[thelist] Your opinion: managing clients who miss deadlines

Matt Warden mwarden at gmail.com
Wed Sep 7 15:31:41 CDT 2011


On Wed, Sep 7, 2011 at 4:21 PM, Francis Marion <francis.marion at sfroy.com> wrote:
> Currently I and several managers in my company are experiencing issues where some clients don't deliver materials on time. When the project starts, we make agreements about delivery dates and so on, with the understanding that they'll deliver the goods (copy, images, logos, information, etc) when they say they will. Many, however deliver them past the agreed upon times, or, we have to hound them for materials, which irritates both parties.
...
> I'm soliciting ideas and opinions on how to deal with this kind of issue in a way that is respectful, flexible, but not a nuisance to us or our other clients, and that is similarly respectful to the client who is usually bang on, but has the rare stuff-happens lapse. In the future, we have the potential of adding some sort of clause to the contract, or at the very least some form of notice, but I'm not sure how to handle our long-time clients, or clients whose projects are already active.
>

If you don't have something laid out already, you are mostly SOL. You
could try communicating to them that you have other obligations
starting on [some reasonably far time in the future] and you just
wanted to let them know that, given current delays. But that could set
you up for having to stick to it or essentially admit you don't have
to stick to it, should they not heed your warning. If the issue is
that you are holding time on your calendar for this project, you could
simply act as if starting on [original end date] you will be free to
take other projects on, and deal with conflicts as they happen.

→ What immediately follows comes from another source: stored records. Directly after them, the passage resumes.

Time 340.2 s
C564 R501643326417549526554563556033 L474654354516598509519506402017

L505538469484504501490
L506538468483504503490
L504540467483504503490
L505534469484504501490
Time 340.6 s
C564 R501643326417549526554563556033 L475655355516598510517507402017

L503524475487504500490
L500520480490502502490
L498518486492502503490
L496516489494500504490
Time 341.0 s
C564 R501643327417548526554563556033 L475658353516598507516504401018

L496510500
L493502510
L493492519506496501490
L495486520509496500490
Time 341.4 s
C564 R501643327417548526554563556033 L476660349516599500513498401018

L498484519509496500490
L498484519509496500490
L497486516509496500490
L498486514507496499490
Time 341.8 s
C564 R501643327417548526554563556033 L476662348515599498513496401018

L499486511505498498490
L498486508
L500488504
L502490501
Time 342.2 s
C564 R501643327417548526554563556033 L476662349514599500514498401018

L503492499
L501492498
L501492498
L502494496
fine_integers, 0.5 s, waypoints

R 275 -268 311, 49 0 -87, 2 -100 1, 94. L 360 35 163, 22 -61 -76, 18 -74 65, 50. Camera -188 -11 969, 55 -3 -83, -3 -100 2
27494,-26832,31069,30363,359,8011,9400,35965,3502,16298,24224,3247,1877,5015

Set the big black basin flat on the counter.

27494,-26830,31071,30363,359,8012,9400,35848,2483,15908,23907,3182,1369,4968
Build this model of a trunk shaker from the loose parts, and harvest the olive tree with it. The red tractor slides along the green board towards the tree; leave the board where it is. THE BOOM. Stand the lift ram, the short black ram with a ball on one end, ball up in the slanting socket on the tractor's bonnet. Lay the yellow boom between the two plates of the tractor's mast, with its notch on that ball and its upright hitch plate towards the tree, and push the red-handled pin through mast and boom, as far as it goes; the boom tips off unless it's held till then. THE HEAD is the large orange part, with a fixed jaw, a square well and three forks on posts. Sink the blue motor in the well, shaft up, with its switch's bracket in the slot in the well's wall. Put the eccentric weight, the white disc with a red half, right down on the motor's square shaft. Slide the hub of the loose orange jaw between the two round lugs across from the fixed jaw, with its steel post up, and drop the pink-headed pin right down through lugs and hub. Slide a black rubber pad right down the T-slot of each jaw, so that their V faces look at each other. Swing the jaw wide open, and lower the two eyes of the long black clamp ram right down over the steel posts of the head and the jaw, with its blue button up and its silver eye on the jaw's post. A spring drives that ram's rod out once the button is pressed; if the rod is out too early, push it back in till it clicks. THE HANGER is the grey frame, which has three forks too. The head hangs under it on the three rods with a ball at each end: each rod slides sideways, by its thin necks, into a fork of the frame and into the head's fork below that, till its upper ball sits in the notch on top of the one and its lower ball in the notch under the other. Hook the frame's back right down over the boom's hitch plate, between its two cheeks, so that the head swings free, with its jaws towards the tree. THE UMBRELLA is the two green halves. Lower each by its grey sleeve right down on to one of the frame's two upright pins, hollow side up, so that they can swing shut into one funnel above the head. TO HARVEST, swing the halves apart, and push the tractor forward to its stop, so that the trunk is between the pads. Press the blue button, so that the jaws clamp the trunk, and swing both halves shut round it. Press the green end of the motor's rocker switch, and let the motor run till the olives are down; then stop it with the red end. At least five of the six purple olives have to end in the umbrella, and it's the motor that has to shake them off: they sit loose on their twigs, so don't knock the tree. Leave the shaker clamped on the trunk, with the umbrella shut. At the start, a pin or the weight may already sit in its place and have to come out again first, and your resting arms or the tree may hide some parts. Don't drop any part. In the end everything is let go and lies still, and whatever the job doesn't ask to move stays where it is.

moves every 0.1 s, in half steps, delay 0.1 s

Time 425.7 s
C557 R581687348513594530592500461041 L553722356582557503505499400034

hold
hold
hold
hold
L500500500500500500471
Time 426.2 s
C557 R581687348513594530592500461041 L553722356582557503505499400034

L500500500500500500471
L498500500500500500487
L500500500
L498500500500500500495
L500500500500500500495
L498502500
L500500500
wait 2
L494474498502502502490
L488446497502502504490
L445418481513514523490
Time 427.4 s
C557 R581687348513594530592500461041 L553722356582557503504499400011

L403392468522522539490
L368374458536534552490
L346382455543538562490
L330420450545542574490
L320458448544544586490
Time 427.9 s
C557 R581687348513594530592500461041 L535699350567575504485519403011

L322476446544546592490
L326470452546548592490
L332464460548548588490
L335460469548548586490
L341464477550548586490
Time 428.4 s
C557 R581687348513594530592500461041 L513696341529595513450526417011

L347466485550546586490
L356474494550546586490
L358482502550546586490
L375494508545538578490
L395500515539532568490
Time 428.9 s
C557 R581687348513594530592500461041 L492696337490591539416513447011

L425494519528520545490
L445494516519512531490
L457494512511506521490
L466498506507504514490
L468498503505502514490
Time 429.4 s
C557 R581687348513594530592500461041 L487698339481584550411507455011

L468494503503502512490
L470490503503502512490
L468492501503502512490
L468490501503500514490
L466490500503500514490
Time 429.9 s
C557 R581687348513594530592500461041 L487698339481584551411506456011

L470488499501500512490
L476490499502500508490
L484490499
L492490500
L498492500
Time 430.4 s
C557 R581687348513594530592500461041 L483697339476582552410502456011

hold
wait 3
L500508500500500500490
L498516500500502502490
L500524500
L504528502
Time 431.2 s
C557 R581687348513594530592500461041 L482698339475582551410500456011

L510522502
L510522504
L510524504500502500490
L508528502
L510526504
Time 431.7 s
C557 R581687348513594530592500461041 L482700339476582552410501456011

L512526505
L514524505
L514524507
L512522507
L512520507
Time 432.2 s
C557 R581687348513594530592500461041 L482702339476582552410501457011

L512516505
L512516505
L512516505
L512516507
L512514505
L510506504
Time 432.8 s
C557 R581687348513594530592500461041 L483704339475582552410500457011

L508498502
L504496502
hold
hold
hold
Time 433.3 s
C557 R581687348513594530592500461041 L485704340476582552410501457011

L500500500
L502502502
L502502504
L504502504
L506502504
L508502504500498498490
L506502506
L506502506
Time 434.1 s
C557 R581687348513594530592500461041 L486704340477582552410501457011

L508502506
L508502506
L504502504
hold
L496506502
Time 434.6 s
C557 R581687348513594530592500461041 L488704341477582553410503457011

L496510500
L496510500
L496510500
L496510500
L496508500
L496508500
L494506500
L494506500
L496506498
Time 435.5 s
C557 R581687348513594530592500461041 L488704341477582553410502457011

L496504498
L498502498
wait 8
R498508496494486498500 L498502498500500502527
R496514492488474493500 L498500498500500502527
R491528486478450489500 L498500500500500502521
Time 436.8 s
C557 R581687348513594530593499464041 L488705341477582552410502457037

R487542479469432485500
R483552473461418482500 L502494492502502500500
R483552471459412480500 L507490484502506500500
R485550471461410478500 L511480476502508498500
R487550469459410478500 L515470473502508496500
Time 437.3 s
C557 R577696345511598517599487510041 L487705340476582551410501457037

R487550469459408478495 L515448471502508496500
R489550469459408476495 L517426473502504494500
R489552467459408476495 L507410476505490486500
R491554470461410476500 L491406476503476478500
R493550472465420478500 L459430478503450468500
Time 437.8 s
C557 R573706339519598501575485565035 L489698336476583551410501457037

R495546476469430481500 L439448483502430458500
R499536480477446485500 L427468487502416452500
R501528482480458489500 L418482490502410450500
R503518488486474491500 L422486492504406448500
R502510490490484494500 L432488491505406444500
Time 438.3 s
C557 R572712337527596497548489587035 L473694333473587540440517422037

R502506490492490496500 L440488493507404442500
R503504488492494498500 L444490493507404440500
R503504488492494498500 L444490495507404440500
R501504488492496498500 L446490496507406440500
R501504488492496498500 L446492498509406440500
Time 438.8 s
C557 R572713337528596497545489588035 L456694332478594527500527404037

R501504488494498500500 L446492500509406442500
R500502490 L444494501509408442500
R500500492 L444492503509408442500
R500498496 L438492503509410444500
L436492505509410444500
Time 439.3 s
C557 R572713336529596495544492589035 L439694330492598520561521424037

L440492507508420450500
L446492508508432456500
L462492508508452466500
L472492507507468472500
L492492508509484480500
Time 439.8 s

There
aren't great options.

In the future, you might consider setting a payment schedule based on
the planned project timeline. That way, if they want to delay, it
doesn't really matter. This is my preferred option, but you have to be
careful about how you set up collection of those payments.

Protecting yourself with a clause like "We expect stuff from you in a
timely manner" is next to useless.

-- 
Matt Warden
http://mattwarden.com


This email proudly and graciously contributes to entropy.